One of the significant macroeconomic issues currently dominating western markets looks as if it’s finally heading for a resolution while another appears set for a further extension.
Pandemic Relief Bill will get agreed according to Democrats
News emanating from USA news wires over the weekend suggested the Pandemic Relief Bill will be agreed in full by the USA Senate on Monday afternoon during the New York trading session. The total amount of The Bill is $908b, and in its entirety, the stimulus should assist the full spectrum of the USA economy; from individuals to quoted firms.
Should the rumours materialise into a deal between Senators, then US equity markets will probably rally during the New York session, a momentum that could continue until the end of the year.
The equity markets gain will probably result in USD losses; stimulus = more US dollars in circulation. This repeated pattern of USD falls occurred after the various stimulus packages both the Fed and US government have put in place since the pandemic hit the domestic economy and financial markets.
USD has come under intense scrutiny over recent weeks, USD/CHF has slumped to 0.889, a low not previously seen since January 2015. The currency pair is down -8.40% year-to-date. The dollar’s dive during 2020 is also illustrated by EUR/USD, up 8.42% year-to-date and trading at highs last seen in May 2018.
The overarching benefit of a plunging dollar has been a more competitive manufacturing sector. However, imports have risen in value, particularly from China. The manufacturing renaissance can’t last because of substances required to manufacture, such as steel, rocket in price when they get imported.
UK and EU engage in a game of chicken as Brexit day approaches
Despite the tub-thumping rhetoric coming from the UK government, including threats to launch gunboats in UK waters to attack French trawlers, the UK government knows it’s the junior partner and will be the ultimate loser when free-trade and free-movement ends.
The UK government keeps missing its self-imposed deadlines, but as it does there’s a date which it can’t avoid without creating havoc in the English nationalist part of the Tory government. January 1 is the date the UK is supposed to divorce itself from the EU. However, that date will most likely get avoided. At the same time, the UK powers devise another face-saving, victim narrative to sell to an unsuspecting public through the medium of their low-brow newspaper publications.
Sterling rallies as markets open Sunday evening
GBP rose sharply on Sunday evening during the Asian session as FX market traders evaluated the decision of the EU and UK to extend talks. GBP/USD rose by over 1%. The velocity of the momentum move in GBP may come under scrutiny when the London session begins at 8 am UK time.

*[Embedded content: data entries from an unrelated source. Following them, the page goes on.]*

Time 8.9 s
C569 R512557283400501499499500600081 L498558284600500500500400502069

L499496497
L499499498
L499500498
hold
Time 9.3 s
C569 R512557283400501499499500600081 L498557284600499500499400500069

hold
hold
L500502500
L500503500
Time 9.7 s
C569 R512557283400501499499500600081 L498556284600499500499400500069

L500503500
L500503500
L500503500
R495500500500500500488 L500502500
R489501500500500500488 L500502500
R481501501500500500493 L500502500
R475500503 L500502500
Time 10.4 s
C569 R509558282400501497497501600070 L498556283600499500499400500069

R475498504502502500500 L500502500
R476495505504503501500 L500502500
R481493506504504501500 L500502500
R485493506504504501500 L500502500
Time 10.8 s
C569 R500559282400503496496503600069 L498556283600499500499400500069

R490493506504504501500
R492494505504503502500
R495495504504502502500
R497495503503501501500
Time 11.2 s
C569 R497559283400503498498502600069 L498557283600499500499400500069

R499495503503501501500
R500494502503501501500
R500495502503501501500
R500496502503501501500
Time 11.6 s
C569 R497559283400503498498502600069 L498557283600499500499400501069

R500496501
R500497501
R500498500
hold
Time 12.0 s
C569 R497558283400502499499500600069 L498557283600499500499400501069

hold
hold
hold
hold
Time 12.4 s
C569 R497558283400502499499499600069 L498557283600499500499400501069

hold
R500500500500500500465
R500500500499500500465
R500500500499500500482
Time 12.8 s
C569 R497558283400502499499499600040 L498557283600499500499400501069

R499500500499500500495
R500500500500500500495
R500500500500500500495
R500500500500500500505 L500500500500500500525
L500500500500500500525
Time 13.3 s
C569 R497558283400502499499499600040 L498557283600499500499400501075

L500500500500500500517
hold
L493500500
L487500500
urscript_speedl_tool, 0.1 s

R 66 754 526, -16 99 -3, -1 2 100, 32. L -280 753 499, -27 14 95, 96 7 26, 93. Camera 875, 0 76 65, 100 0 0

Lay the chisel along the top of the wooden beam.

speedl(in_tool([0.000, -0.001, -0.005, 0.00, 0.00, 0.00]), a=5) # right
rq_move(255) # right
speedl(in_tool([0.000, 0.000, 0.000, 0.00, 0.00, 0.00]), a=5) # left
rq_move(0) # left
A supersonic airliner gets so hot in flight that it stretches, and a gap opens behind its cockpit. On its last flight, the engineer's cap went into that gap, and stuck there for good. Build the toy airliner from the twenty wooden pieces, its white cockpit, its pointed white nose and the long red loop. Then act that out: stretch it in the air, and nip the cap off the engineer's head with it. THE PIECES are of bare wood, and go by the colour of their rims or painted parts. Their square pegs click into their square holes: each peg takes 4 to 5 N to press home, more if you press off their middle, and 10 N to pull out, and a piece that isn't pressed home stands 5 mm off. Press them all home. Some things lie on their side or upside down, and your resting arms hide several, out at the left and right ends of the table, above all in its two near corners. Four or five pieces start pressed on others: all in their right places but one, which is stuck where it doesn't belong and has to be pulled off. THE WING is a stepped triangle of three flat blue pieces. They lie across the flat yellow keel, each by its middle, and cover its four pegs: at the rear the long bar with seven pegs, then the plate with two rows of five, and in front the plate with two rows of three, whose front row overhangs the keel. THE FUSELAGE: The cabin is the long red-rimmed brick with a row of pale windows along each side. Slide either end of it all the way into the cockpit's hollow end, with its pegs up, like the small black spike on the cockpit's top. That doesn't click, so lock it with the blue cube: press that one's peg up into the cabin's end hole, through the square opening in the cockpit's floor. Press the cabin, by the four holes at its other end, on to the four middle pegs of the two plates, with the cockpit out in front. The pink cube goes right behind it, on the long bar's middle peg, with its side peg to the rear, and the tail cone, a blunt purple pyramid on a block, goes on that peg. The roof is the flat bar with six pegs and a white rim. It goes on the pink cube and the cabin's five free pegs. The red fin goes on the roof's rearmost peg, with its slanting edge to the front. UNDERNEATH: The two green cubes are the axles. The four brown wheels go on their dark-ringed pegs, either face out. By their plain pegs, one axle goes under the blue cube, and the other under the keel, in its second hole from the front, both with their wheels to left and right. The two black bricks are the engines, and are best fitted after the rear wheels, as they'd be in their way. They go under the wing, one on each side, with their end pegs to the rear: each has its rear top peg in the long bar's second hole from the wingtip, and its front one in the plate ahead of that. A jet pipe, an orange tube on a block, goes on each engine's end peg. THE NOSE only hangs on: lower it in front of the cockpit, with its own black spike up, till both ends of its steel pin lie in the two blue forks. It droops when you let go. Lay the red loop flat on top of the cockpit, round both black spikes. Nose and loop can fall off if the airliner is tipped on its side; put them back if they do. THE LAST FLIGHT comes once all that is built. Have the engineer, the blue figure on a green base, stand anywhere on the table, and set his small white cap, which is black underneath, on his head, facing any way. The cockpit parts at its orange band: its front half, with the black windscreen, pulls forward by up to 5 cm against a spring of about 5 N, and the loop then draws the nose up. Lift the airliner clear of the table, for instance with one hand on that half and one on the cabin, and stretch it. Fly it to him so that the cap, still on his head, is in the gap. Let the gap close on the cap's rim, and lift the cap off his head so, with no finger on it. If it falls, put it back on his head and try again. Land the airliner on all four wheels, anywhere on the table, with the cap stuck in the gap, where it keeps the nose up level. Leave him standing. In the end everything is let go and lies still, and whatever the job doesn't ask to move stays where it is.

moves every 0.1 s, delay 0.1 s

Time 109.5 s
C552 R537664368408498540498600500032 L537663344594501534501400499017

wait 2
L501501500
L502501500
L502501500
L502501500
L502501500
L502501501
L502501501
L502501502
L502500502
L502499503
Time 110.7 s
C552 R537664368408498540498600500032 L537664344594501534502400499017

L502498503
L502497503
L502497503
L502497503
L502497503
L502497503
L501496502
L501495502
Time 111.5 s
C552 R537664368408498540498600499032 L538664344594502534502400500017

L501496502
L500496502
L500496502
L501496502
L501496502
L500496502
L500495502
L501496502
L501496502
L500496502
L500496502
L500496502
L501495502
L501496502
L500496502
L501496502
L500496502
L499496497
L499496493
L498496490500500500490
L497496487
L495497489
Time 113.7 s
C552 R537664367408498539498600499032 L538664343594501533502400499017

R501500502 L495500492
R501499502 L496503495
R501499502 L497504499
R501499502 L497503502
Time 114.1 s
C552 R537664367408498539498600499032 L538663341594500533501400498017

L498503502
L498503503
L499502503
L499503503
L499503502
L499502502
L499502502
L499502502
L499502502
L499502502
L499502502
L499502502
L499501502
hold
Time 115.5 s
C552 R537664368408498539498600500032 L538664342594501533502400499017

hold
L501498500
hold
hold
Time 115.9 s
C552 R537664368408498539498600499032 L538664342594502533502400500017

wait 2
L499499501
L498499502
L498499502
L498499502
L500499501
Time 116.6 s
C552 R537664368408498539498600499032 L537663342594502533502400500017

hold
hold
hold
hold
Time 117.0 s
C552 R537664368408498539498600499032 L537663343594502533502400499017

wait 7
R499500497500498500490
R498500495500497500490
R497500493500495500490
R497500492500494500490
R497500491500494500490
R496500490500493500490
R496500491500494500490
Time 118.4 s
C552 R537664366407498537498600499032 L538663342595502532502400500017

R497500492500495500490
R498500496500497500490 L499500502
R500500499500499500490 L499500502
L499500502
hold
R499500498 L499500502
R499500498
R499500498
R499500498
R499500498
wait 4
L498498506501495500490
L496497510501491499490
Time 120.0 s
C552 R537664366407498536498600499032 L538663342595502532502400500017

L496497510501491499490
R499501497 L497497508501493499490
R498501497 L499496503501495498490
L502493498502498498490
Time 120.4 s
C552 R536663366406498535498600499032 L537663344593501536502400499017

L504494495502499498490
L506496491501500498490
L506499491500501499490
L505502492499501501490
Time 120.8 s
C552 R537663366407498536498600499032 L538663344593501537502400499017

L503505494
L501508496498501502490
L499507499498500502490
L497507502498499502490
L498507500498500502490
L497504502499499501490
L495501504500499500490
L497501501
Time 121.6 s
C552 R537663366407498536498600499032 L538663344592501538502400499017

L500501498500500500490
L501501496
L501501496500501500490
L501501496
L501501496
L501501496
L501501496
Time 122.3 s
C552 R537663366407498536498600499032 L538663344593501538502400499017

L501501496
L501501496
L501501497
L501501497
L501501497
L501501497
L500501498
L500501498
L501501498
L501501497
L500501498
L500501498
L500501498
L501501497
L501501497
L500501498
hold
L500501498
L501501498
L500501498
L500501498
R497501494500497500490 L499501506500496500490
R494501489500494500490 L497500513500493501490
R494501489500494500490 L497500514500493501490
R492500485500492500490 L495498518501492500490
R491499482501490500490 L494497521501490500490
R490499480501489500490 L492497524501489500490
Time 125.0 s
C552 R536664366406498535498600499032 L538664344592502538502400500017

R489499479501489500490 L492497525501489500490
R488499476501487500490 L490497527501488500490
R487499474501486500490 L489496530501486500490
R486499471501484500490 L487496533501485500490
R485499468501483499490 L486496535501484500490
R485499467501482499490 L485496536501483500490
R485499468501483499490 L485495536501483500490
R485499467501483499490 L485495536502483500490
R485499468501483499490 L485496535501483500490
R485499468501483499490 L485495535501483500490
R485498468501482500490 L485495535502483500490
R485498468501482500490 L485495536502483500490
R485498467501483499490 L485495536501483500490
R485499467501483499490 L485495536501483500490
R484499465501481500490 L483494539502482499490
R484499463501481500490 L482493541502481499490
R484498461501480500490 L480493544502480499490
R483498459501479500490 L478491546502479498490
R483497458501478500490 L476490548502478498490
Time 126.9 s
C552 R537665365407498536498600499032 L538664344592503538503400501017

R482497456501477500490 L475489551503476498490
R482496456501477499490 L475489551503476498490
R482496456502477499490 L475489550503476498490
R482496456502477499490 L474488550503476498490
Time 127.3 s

Once analysts and traders have time overnight to fully evaluate the difference an extension makes since the UK is two weeks away from its divorce, the move in sterling versus its main peers might fade.
The UK pound has endured a significant sell-off versus many of its peers during 2020. Mainstream media commentators have been quoting the value of GBP/USD in a lame attempt to suggest that the pound is holding up well during the recent turmoil. But the real comparison as to where the UK pound and economy has gravitated is versus the euro. As of Friday December 11, EUR/GBP is trading up 7.77% in 2020 and close to highs last seen in August 2017. The UK pound has crashed versus AUD, NZD and CHF during 2020 despite all central banks running close on zero interest rate policies.
Many analysts still predict EUR/GBP parity at 100 once the UK finally decouples from the EU. The effect this exchange rate would have on UK commerce is enormous.
Irrespective of tariffs such an exchange rate would make goods imported close on 10% more expensive than current prices. The UK imports 51% of its goods from the EU; therefore, no amount of chest-beating can alter the fact that it’s always been the subservient partner and will suffer most. There is a noticeable lack of medium to high impact calendar events on the economic calendar on Monday, December 13, which allows traders to concentrate on the ongoing Senate vote and Brexit developments exclusively.